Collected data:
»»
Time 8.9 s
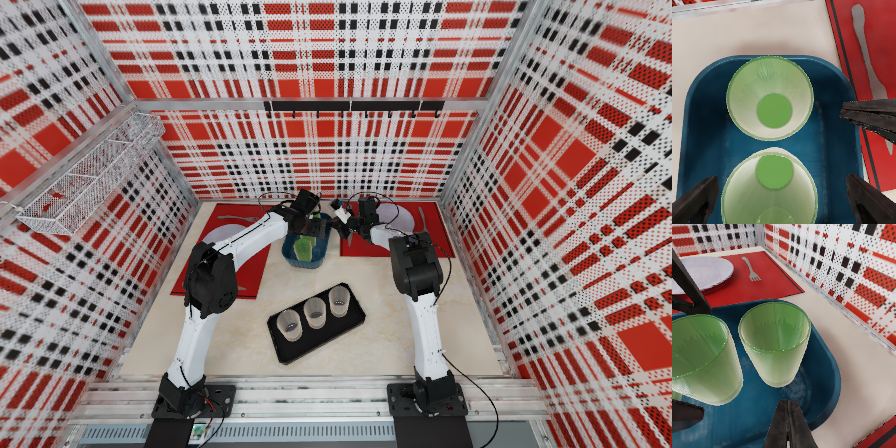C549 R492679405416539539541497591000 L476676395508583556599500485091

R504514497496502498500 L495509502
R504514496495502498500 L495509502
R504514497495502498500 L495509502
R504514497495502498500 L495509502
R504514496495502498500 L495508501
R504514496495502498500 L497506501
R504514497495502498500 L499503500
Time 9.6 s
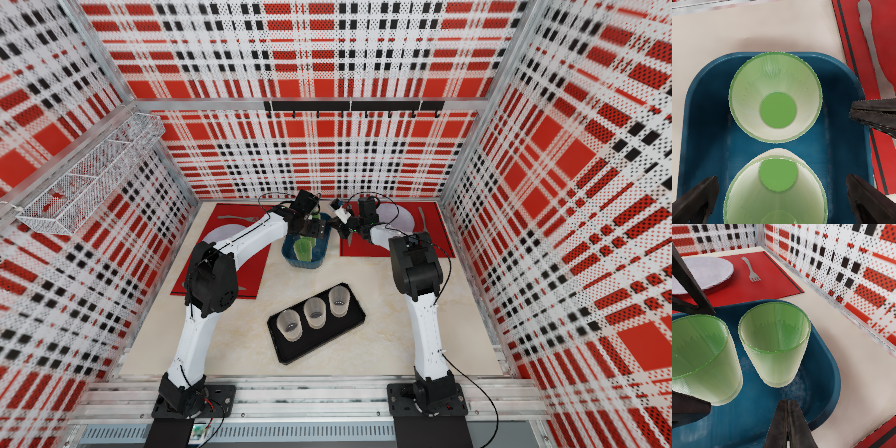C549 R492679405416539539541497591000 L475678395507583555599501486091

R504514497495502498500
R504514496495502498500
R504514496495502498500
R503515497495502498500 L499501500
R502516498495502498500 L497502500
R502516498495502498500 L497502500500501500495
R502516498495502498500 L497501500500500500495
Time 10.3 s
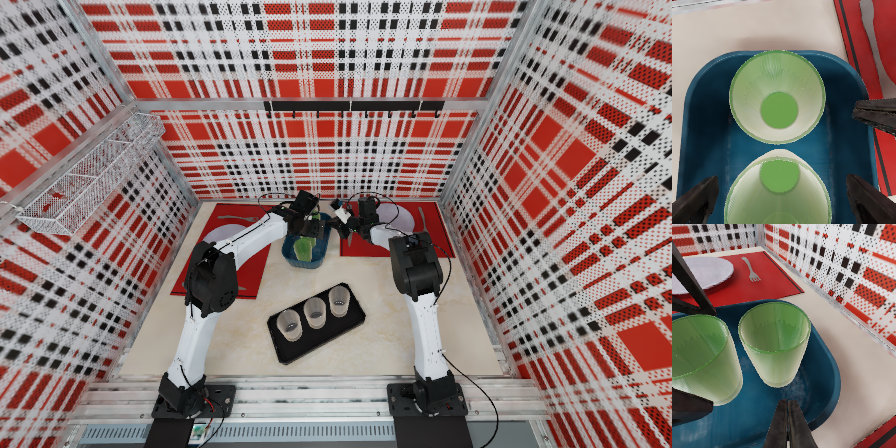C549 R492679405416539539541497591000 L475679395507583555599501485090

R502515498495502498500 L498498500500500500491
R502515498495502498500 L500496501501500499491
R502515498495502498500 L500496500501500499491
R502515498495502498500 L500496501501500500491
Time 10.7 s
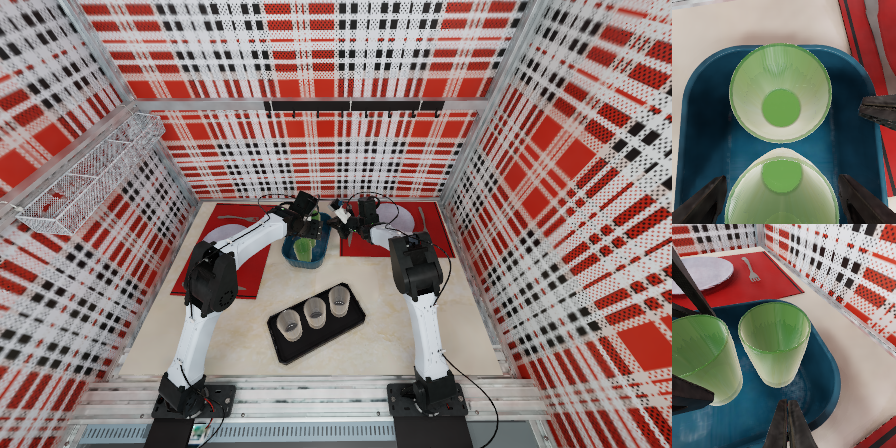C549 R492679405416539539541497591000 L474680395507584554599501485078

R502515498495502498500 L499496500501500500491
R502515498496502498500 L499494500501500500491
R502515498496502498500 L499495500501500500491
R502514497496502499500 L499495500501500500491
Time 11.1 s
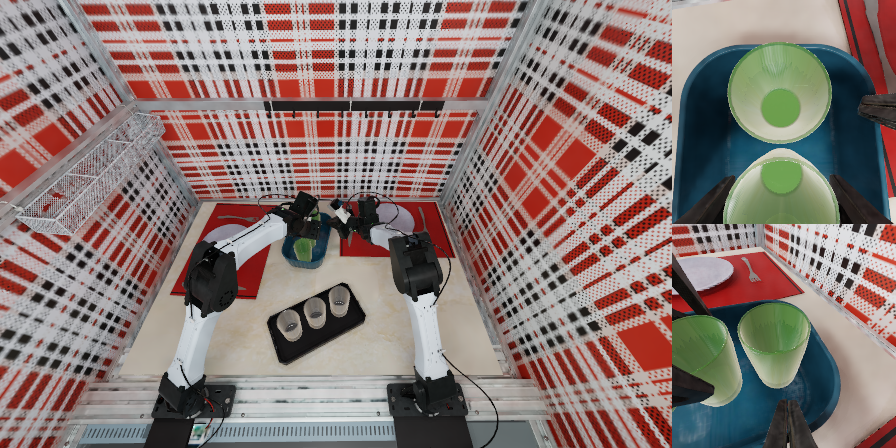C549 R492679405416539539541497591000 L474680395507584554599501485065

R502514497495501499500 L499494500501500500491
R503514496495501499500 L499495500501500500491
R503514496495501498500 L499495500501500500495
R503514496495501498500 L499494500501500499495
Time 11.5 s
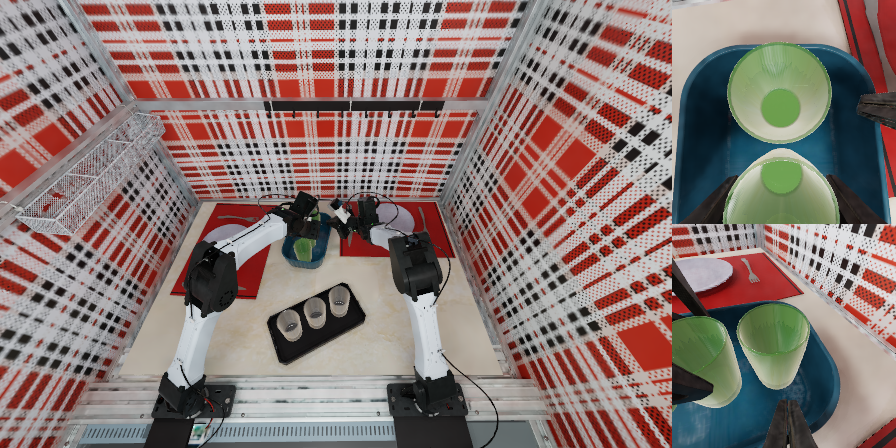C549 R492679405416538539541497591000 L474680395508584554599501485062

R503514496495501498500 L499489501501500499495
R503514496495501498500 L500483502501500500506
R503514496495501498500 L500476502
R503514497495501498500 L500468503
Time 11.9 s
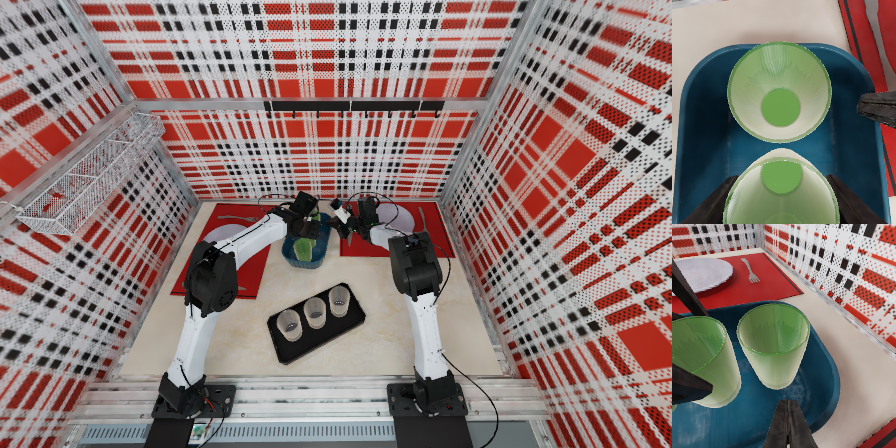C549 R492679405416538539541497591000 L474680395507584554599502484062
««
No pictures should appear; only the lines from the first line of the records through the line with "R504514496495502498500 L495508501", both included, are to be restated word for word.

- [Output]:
Time 8.9 s
C549 R492679405416539539541497591000 L476676395508583556599500485091

R504514497496502498500 L495509502
R504514496495502498500 L495509502
R504514497495502498500 L495509502
R504514497495502498500 L495509502
R504514496495502498500 L495508501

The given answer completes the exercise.